Irã receberá lança-mísseis portáteis da China em poucas semanas, dizem fontes

Reuters

30/07/2026

Placeholder - loading - Bandeiras da China e do Irã tremulam na Praça da Paz Celestial, em Pequim 14 de fevereiro de 2023 REUTERS/Thomas Peter
Bandeiras da China e do Irã tremulam na Praça da Paz Celestial, em Pequim 14 de fevereiro de 2023 REUTERS/Thomas Peter

Por John Irish e Jonathan Saul

30 Jul (Reuters) - O Irã deve receber nas próximas semanas um primeiro ​lote de até 400 lança-mísseis portáteis de defesa aérea fabricados na China, segundo informaram à Reuters três fontes a par do acordo, enquanto o país reconstrói suas defesas em meio à guerra com os Estados Unidos.

A compra, avaliada em US$60 milhões a US$70 milhões, é uma das maiores iniciativas conhecidas de Teerã para fortalecer suas defesas aéreas de curto alcance desde o início da guerra com os EUA e Israel, que expôs lacunas na capacidade do Irã de proteger instalações militares e infraestrutura estratégica.

O contrato abrange a compra de entre 300 e 400 sistemas portáteis de defesa aérea, incluindo mísseis QW-12 e FN-16 de fabricação chinesa, segundo as fontes.

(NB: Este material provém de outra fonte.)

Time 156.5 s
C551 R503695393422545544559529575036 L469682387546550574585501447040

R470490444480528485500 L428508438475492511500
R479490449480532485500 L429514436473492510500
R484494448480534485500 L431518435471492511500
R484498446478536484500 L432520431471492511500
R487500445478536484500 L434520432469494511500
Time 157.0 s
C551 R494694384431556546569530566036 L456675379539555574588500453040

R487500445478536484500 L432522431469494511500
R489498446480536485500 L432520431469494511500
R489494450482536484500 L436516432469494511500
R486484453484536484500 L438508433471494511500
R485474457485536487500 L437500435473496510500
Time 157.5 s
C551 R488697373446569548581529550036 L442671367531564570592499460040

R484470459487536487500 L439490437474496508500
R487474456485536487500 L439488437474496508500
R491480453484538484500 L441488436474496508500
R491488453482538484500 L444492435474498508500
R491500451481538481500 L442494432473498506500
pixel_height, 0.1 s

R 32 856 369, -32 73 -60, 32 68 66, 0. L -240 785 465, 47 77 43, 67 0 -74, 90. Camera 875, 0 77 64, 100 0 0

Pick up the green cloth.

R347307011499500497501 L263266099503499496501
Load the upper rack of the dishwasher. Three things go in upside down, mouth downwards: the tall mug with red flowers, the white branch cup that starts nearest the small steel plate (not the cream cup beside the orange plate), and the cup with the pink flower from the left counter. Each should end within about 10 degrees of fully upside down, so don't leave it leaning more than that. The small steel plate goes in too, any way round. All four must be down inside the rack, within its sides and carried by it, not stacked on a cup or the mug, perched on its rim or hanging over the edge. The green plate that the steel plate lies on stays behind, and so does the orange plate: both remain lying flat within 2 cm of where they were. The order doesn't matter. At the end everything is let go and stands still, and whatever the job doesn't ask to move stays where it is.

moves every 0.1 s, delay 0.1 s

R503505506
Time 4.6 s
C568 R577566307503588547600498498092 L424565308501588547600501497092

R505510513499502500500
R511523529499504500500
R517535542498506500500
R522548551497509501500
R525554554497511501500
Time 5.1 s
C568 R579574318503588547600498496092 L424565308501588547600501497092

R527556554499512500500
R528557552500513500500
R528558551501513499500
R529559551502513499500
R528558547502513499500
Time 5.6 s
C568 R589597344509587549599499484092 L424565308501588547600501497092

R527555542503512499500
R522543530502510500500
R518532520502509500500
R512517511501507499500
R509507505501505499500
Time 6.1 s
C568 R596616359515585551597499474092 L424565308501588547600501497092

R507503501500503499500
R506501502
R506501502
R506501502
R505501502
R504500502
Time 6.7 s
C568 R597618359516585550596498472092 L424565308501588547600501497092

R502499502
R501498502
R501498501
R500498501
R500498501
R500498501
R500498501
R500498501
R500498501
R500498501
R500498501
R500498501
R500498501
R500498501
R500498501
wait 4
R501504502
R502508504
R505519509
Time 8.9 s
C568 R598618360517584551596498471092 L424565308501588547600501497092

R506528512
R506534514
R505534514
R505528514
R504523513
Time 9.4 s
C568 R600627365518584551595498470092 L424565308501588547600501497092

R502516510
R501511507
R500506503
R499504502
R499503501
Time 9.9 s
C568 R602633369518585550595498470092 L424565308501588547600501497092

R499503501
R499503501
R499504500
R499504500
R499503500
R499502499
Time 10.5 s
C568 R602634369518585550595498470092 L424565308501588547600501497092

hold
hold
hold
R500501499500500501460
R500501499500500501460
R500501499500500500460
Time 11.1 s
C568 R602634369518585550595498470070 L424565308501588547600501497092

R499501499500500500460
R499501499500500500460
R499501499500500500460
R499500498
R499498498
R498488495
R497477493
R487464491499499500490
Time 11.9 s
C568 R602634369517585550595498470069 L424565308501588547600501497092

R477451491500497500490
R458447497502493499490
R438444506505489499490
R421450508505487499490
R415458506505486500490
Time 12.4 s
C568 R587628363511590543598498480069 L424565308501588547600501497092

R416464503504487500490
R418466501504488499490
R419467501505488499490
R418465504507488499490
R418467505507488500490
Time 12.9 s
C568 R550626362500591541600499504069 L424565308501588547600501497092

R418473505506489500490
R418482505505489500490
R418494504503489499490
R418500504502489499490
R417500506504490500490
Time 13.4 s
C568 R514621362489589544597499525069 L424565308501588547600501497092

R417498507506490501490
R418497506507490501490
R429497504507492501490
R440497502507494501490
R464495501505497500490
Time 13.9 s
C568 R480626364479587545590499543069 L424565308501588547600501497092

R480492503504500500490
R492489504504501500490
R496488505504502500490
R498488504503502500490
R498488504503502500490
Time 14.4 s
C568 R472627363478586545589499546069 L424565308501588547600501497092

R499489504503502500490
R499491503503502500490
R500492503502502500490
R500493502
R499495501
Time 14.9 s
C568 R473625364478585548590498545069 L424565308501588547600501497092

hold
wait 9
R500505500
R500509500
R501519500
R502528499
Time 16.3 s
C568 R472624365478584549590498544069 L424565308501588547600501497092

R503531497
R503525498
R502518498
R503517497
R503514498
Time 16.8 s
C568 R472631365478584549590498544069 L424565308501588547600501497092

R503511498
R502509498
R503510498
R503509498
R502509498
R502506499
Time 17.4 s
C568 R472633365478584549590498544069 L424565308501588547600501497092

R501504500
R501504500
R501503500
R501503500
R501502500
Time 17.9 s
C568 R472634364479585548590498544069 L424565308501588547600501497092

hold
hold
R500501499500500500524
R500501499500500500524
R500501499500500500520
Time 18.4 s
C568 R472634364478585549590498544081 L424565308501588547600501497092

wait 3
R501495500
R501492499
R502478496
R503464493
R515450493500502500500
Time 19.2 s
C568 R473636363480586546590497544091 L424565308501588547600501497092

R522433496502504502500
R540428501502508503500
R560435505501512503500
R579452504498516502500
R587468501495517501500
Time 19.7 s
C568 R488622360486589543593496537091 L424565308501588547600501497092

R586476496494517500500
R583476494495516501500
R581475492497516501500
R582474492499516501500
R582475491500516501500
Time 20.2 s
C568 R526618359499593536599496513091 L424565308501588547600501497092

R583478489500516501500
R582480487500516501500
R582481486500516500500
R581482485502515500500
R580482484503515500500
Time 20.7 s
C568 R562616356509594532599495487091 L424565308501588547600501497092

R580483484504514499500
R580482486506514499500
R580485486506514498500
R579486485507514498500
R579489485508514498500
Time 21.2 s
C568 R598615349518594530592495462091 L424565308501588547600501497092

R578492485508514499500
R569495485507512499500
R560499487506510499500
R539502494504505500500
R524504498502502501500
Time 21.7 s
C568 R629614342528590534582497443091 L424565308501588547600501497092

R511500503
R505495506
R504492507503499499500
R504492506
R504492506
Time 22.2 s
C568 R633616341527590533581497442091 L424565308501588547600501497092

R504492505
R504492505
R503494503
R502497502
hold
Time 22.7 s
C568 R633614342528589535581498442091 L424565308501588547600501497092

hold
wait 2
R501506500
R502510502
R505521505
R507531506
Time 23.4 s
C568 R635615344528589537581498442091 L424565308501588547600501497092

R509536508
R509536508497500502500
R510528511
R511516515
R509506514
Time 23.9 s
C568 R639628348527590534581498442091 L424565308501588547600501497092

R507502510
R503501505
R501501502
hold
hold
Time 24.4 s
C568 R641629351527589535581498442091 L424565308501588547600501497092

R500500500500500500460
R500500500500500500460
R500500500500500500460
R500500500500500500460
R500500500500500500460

O acordo foi assinado com a Zhongqing Baoshang International Investment, uma empresa sediada em Hong Kong que, segundo as fontes, atuou como intermediária entre a parte iraniana e o fornecedor chinês.

IRÃ PRECISA SE REARMAR APÓS MESES DE GUERRA

As fontes falaram sob condição de anonimato devido à delicadeza do assunto. O Ministério das Relações Exteriores do Irã não respondeu imediatamente a um pedido de comentário.

O Ministério das Relações Exteriores da China afirmou: “As notícias em questão são totalmente infundadas. A China tem desempenhado consistentemente um papel na promoção da paz e no fim do conflito.”

Questionado sobre o ⁠acordo em uma coletiva de imprensa de ⁠rotina em Pequim na quinta-feira, o porta-voz do Ministério da Defesa chinês, ​Jiang Bin, disse ‌que “não estava a par da situação em questão”.

O Zhong Qing Bao Shang Group, com sede em Pequim, empresa controladora da Zhongqing Baoshang International Investment, não respondeu imediatamente a um pedido de comentário enviado por email na terça-feira.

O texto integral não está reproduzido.